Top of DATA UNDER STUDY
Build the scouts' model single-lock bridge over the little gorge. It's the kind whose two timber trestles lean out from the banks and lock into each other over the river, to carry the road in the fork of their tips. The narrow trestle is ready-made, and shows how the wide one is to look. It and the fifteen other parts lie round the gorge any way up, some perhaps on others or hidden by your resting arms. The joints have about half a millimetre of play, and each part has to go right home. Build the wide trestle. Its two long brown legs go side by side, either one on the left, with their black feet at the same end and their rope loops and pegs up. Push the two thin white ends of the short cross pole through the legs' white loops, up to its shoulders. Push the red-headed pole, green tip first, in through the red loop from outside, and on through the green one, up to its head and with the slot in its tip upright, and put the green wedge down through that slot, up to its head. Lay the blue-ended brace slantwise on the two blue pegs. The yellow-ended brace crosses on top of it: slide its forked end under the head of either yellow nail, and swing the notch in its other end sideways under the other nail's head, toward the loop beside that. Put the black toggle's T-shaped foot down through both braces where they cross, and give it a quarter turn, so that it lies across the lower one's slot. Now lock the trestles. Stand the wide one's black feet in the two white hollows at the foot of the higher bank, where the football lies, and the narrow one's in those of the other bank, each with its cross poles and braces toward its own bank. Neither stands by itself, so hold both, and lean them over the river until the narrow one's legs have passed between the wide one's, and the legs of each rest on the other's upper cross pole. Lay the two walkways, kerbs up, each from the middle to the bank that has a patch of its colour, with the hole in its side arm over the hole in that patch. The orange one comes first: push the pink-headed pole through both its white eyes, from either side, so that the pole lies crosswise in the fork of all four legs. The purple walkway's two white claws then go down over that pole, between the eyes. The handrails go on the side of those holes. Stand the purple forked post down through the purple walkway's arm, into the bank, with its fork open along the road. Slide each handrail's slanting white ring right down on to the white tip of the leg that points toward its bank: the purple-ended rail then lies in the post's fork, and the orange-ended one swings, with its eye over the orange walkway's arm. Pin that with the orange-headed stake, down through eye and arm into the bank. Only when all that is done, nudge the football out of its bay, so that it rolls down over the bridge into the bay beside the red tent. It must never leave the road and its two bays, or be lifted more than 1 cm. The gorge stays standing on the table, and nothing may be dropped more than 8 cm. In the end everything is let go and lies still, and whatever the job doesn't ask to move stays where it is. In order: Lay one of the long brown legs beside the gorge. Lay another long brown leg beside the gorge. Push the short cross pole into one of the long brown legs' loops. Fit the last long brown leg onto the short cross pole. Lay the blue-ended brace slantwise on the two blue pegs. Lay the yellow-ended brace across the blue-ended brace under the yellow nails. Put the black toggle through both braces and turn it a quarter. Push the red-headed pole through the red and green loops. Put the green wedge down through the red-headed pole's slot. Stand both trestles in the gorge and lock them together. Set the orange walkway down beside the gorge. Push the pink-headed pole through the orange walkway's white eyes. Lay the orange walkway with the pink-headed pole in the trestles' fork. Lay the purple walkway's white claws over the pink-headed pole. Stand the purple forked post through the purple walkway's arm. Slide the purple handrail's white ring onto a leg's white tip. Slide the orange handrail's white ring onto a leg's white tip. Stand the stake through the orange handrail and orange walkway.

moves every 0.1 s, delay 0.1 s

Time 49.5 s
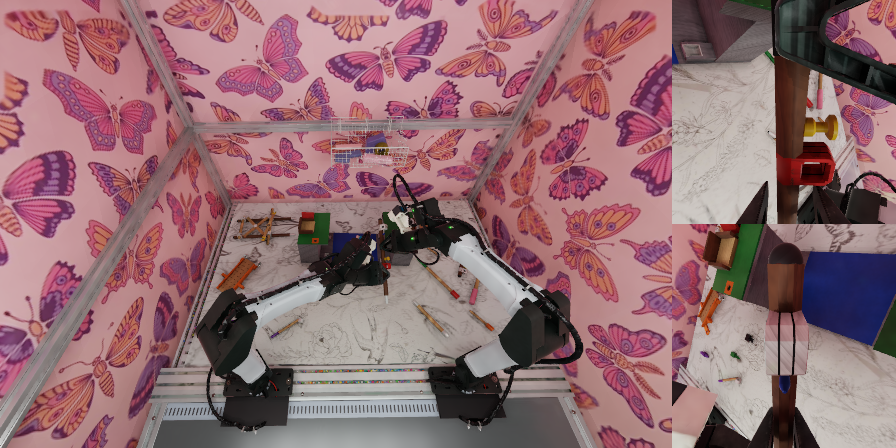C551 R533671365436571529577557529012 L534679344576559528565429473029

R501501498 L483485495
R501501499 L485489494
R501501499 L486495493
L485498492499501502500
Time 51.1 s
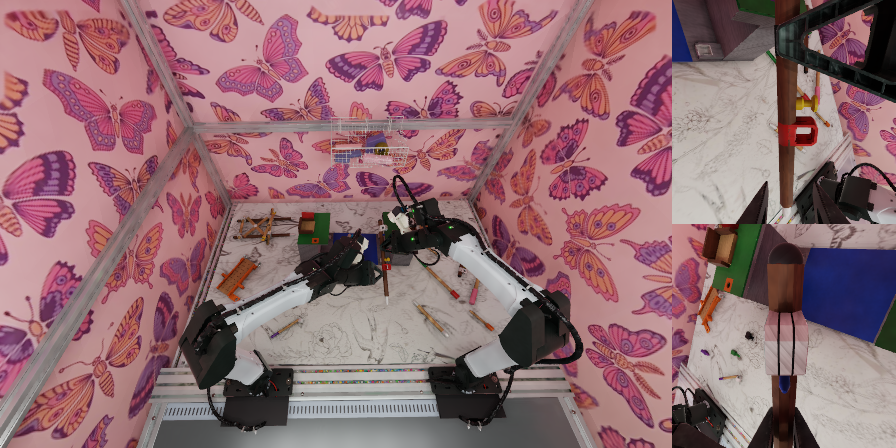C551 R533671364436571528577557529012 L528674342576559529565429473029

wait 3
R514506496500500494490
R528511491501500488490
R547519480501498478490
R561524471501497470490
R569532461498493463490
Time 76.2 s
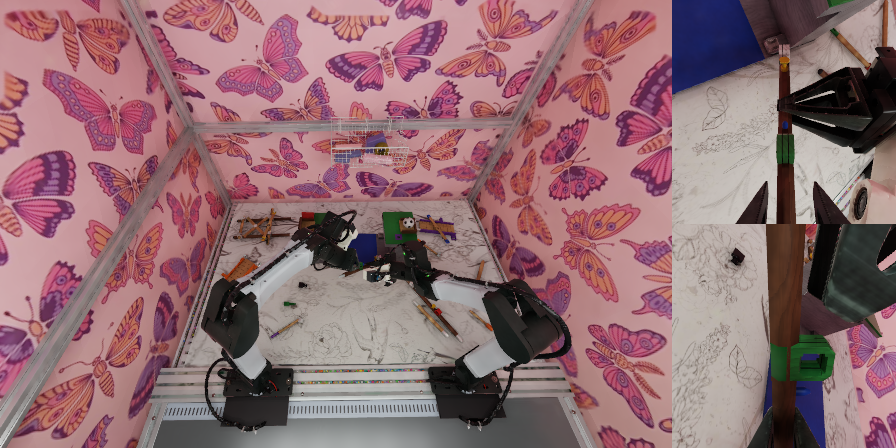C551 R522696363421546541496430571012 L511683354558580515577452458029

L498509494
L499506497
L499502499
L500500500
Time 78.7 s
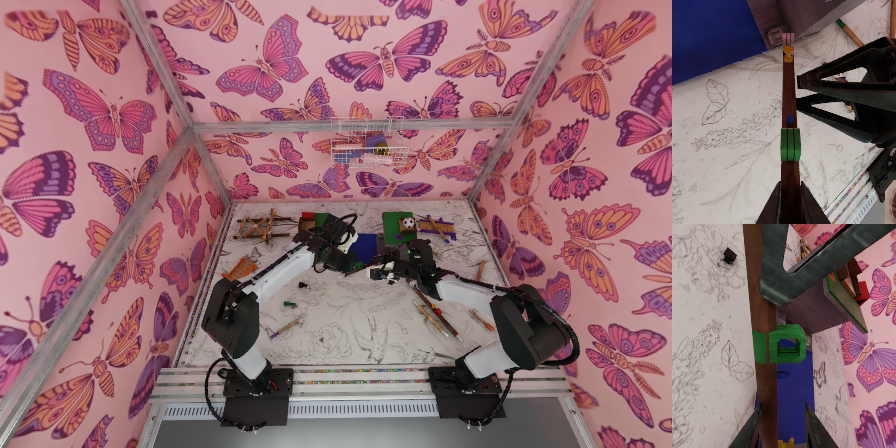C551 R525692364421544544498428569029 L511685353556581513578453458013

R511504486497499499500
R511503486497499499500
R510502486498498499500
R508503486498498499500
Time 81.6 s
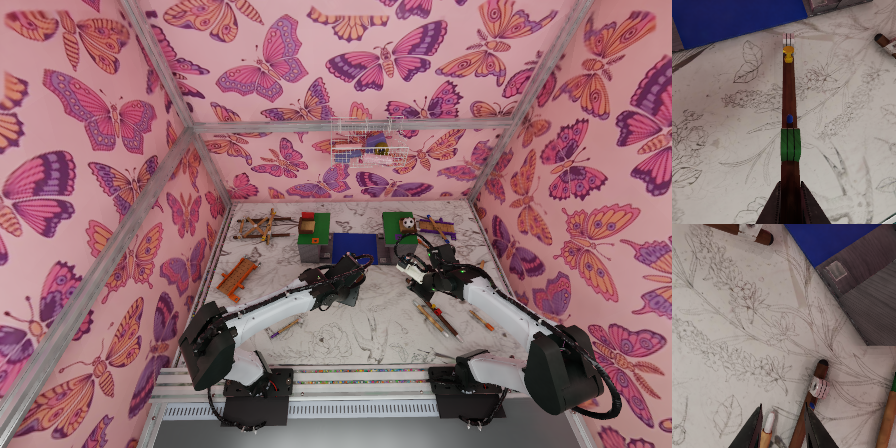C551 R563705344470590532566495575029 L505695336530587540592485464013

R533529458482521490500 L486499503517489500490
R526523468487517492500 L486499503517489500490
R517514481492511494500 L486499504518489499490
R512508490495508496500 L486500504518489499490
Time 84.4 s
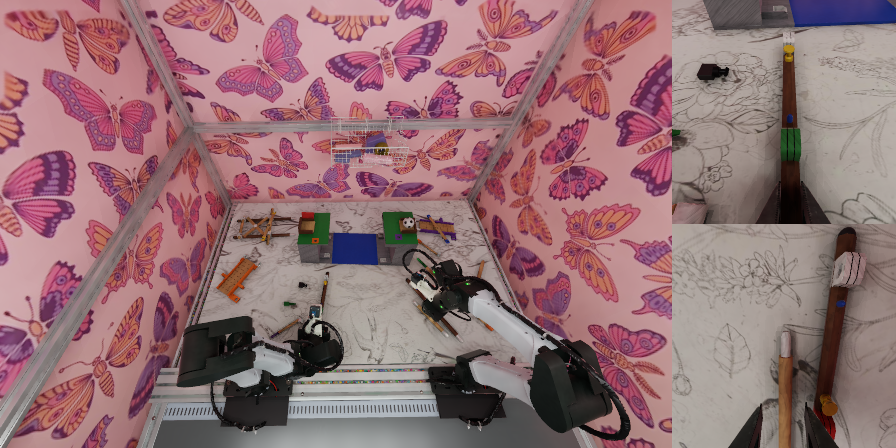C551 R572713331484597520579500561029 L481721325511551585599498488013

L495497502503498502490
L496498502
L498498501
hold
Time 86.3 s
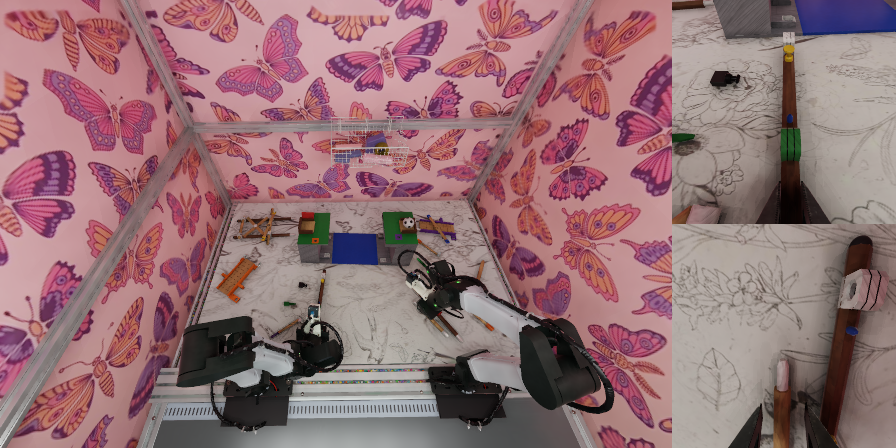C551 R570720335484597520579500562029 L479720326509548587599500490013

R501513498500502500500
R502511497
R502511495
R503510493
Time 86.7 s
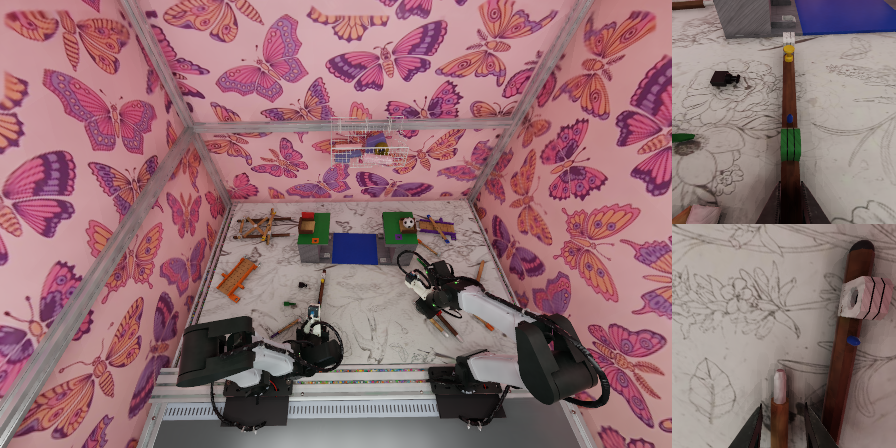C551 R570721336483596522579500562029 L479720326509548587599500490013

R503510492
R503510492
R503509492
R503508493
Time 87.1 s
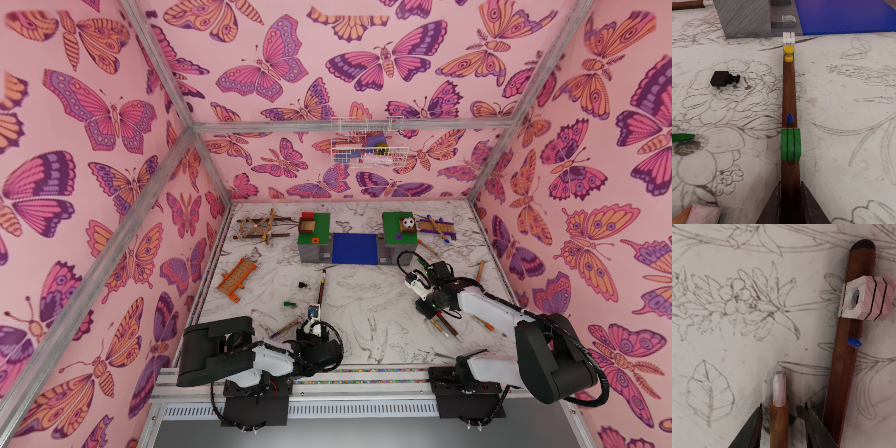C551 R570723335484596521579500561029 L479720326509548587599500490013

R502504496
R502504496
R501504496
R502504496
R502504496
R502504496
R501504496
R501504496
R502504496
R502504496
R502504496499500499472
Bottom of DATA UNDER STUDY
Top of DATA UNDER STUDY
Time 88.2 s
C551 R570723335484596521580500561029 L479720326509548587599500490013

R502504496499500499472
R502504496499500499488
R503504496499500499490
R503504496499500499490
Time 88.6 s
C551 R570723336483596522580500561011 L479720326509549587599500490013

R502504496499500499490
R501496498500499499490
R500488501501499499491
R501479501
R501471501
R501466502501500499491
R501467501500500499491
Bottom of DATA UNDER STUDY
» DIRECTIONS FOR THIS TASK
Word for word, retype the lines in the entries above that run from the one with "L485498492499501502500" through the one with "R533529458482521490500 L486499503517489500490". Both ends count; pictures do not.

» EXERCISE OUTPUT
L485498492499501502500
Time 51.1 s
C551 R533671364436571528577557529012 L528674342576559529565429473029

wait 3
R514506496500500494490
R528511491501500488490
R547519480501498478490
R561524471501497470490
R569532461498493463490
Time 76.2 s
C551 R522696363421546541496430571012 L511683354558580515577452458029

L498509494
L499506497
L499502499
L500500500
Time 78.7 s
C551 R525692364421544544498428569029 L511685353556581513578453458013

R511504486497499499500
R511503486497499499500
R510502486498498499500
R508503486498498499500
Time 81.6 s
C551 R563705344470590532566495575029 L505695336530587540592485464013

R533529458482521490500 L486499503517489500490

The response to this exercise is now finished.